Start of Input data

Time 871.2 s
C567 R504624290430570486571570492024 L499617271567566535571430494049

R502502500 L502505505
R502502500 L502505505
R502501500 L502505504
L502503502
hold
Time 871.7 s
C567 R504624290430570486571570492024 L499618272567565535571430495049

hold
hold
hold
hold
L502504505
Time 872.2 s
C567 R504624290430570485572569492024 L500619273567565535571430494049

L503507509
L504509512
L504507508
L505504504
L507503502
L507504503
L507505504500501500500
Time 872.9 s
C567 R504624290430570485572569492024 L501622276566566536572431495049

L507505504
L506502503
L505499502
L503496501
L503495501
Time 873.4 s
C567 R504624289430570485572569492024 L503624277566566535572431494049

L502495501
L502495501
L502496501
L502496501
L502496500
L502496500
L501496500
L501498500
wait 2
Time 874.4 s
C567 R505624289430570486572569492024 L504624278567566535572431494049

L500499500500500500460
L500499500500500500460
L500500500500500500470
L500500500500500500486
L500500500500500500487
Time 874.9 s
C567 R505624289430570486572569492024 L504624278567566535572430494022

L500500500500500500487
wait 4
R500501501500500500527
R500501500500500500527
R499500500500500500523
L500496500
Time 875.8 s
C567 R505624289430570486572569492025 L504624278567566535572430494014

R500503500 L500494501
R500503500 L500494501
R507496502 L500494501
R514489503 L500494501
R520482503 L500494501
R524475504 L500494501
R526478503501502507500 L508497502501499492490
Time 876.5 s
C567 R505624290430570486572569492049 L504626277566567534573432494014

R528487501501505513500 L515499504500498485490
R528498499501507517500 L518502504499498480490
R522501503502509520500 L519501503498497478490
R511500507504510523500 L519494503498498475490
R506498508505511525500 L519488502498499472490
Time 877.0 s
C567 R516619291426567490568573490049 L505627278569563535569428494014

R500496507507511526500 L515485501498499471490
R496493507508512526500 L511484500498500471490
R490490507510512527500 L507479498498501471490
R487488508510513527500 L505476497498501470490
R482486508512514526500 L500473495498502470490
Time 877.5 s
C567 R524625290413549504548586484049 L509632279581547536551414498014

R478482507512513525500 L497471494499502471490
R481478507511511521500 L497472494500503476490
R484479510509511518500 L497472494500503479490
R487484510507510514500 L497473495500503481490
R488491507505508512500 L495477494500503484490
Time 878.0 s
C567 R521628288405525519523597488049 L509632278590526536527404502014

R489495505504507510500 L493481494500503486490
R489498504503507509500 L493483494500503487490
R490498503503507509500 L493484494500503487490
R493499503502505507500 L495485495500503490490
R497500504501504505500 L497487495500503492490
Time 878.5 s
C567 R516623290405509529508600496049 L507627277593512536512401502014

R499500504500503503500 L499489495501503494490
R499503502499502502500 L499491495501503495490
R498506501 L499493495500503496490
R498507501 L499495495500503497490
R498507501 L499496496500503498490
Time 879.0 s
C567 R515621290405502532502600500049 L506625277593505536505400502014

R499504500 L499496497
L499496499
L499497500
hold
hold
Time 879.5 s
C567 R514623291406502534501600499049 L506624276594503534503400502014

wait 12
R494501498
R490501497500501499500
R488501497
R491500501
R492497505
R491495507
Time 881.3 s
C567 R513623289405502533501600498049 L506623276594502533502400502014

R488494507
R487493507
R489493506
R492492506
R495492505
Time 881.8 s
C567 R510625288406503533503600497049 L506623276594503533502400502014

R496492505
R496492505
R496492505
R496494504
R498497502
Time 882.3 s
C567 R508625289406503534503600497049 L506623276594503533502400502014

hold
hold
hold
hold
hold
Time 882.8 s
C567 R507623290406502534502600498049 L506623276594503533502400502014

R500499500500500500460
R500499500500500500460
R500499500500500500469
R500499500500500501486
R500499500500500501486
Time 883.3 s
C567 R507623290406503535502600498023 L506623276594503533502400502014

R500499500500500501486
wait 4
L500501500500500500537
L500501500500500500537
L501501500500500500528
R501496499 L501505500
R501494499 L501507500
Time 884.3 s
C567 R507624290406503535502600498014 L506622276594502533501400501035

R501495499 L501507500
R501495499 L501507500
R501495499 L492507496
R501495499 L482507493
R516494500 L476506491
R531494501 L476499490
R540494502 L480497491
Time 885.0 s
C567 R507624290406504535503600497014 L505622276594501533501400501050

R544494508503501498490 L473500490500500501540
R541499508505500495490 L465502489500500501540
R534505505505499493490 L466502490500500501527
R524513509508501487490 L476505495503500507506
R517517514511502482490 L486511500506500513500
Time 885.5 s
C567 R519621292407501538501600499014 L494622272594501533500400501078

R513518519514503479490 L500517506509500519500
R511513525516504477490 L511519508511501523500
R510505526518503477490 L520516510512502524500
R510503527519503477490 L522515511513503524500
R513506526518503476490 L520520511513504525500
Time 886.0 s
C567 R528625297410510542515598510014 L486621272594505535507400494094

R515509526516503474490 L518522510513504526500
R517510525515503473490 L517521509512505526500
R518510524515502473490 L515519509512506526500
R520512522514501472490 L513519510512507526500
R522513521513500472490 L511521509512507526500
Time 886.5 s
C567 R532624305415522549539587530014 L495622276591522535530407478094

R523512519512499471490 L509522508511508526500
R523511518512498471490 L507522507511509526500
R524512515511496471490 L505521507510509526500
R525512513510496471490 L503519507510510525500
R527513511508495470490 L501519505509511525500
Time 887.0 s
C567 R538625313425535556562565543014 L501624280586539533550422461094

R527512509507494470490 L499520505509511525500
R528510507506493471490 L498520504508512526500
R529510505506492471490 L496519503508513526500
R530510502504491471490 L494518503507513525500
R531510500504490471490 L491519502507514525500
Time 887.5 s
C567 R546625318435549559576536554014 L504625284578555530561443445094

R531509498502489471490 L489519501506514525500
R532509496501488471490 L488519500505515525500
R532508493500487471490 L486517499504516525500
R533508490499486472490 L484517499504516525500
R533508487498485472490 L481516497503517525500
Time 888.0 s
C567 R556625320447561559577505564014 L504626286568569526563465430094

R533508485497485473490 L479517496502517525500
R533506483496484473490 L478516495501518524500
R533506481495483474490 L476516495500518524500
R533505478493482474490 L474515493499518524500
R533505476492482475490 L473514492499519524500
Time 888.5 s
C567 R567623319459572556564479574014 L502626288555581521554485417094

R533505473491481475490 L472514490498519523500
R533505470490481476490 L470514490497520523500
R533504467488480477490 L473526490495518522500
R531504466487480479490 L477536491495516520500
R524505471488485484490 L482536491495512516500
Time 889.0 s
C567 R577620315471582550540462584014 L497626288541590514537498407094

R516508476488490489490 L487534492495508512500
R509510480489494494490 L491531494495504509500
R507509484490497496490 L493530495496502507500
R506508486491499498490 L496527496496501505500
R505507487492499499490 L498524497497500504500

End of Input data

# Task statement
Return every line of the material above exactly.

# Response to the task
Time 871.2 s
C567 R504624290430570486571570492024 L499617271567566535571430494049

R502502500 L502505505
R502502500 L502505505
R502501500 L502505504
L502503502
hold
Time 871.7 s
C567 R504624290430570486571570492024 L499618272567565535571430495049

hold
hold
hold
hold
L502504505
Time 872.2 s
C567 R504624290430570485572569492024 L500619273567565535571430494049

L503507509
L504509512
L504507508
L505504504
L507503502
L507504503
L507505504500501500500
Time 872.9 s
C567 R504624290430570485572569492024 L501622276566566536572431495049

L507505504
L506502503
L505499502
L503496501
L503495501
Time 873.4 s
C567 R504624289430570485572569492024 L503624277566566535572431494049

L502495501
L502495501
L502496501
L502496501
L502496500
L502496500
L501496500
L501498500
wait 2
Time 874.4 s
C567 R505624289430570486572569492024 L504624278567566535572431494049

L500499500500500500460
L500499500500500500460
L500500500500500500470
L500500500500500500486
L500500500500500500487
Time 874.9 s
C567 R505624289430570486572569492024 L504624278567566535572430494022

L500500500500500500487
wait 4
R500501501500500500527
R500501500500500500527
R499500500500500500523
L500496500
Time 875.8 s
C567 R505624289430570486572569492025 L504624278567566535572430494014

R500503500 L500494501
R500503500 L500494501
R507496502 L500494501
R514489503 L500494501
R520482503 L500494501
R524475504 L500494501
R526478503501502507500 L508497502501499492490
Time 876.5 s
C567 R505624290430570486572569492049 L504626277566567534573432494014

R528487501501505513500 L515499504500498485490
R528498499501507517500 L518502504499498480490
R522501503502509520500 L519501503498497478490
R511500507504510523500 L519494503498498475490
R506498508505511525500 L519488502498499472490
Time 877.0 s
C567 R516619291426567490568573490049 L505627278569563535569428494014

R500496507507511526500 L515485501498499471490
R496493507508512526500 L511484500498500471490
R490490507510512527500 L507479498498501471490
R487488508510513527500 L505476497498501470490
R482486508512514526500 L500473495498502470490
Time 877.5 s
C567 R524625290413549504548586484049 L509632279581547536551414498014

R478482507512513525500 L497471494499502471490
R481478507511511521500 L497472494500503476490
R484479510509511518500 L497472494500503479490
R487484510507510514500 L497473495500503481490
R488491507505508512500 L495477494500503484490
Time 878.0 s
C567 R521628288405525519523597488049 L509632278590526536527404502014

R489495505504507510500 L493481494500503486490
R489498504503507509500 L493483494500503487490
R490498503503507509500 L493484494500503487490
R493499503502505507500 L495485495500503490490
R497500504501504505500 L497487495500503492490
Time 878.5 s
C567 R516623290405509529508600496049 L507627277593512536512401502014

R499500504500503503500 L499489495501503494490
R499503502499502502500 L499491495501503495490
R498506501 L499493495500503496490
R498507501 L499495495500503497490
R498507501 L499496496500503498490
Time 879.0 s
C567 R515621290405502532502600500049 L506625277593505536505400502014

R499504500 L499496497
L499496499
L499497500
hold
hold
Time 879.5 s
C567 R514623291406502534501600499049 L506624276594503534503400502014

wait 12
R494501498
R490501497500501499500
R488501497
R491500501
R492497505
R491495507
Time 881.3 s
C567 R513623289405502533501600498049 L506623276594502533502400502014

R488494507
R487493507
R489493506
R492492506
R495492505
Time 881.8 s
C567 R510625288406503533503600497049 L506623276594503533502400502014

R496492505
R496492505
R496492505
R496494504
R498497502
Time 882.3 s
C567 R508625289406503534503600497049 L506623276594503533502400502014

hold
hold
hold
hold
hold
Time 882.8 s
C567 R507623290406502534502600498049 L506623276594503533502400502014

R500499500500500500460
R500499500500500500460
R500499500500500500469
R500499500500500501486
R500499500500500501486
Time 883.3 s
C567 R507623290406503535502600498023 L506623276594503533502400502014

R500499500500500501486
wait 4
L500501500500500500537
L500501500500500500537
L501501500500500500528
R501496499 L501505500
R501494499 L501507500
Time 884.3 s
C567 R507624290406503535502600498014 L506622276594502533501400501035

R501495499 L501507500
R501495499 L501507500
R501495499 L492507496
R501495499 L482507493
R516494500 L476506491
R531494501 L476499490
R540494502 L480497491
Time 885.0 s
C567 R507624290406504535503600497014 L505622276594501533501400501050

R544494508503501498490 L473500490500500501540
R541499508505500495490 L465502489500500501540
R534505505505499493490 L466502490500500501527
R524513509508501487490 L476505495503500507506
R517517514511502482490 L486511500506500513500
Time 885.5 s
C567 R519621292407501538501600499014 L494622272594501533500400501078

R513518519514503479490 L500517506509500519500
R511513525516504477490 L511519508511501523500
R510505526518503477490 L520516510512502524500
R510503527519503477490 L522515511513503524500
R513506526518503476490 L520520511513504525500
Time 886.0 s
C567 R528625297410510542515598510014 L486621272594505535507400494094

R515509526516503474490 L518522510513504526500
R517510525515503473490 L517521509512505526500
R518510524515502473490 L515519509512506526500
R520512522514501472490 L513519510512507526500
R522513521513500472490 L511521509512507526500
Time 886.5 s
C567 R532624305415522549539587530014 L495622276591522535530407478094

R523512519512499471490 L509522508511508526500
R523511518512498471490 L507522507511509526500
R524512515511496471490 L505521507510509526500
R525512513510496471490 L503519507510510525500
R527513511508495470490 L501519505509511525500
Time 887.0 s
C567 R538625313425535556562565543014 L501624280586539533550422461094

R527512509507494470490 L499520505509511525500
R528510507506493471490 L498520504508512526500
R529510505506492471490 L496519503508513526500
R530510502504491471490 L494518503507513525500
R531510500504490471490 L491519502507514525500
Time 887.5 s
C567 R546625318435549559576536554014 L504625284578555530561443445094

R531509498502489471490 L489519501506514525500
R532509496501488471490 L488519500505515525500
R532508493500487471490 L486517499504516525500
R533508490499486472490 L484517499504516525500
R533508487498485472490 L481516497503517525500
Time 888.0 s
C567 R556625320447561559577505564014 L504626286568569526563465430094

R533508485497485473490 L479517496502517525500
R533506483496484473490 L478516495501518524500
R533506481495483474490 L476516495500518524500
R533505478493482474490 L474515493499518524500
R533505476492482475490 L473514492499519524500
Time 888.5 s
C567 R567623319459572556564479574014 L502626288555581521554485417094

R533505473491481475490 L472514490498519523500
R533505470490481476490 L470514490497520523500
R533504467488480477490 L473526490495518522500
R531504466487480479490 L477536491495516520500
R524505471488485484490 L482536491495512516500
Time 889.0 s
C567 R577620315471582550540462584014 L497626288541590514537498407094

R516508476488490489490 L487534492495508512500
R509510480489494494490 L491531494495504509500
R507509484490497496490 L493530495496502507500
R506508486491499498490 L496527496496501505500
R505507487492499499490 L498524497497500504500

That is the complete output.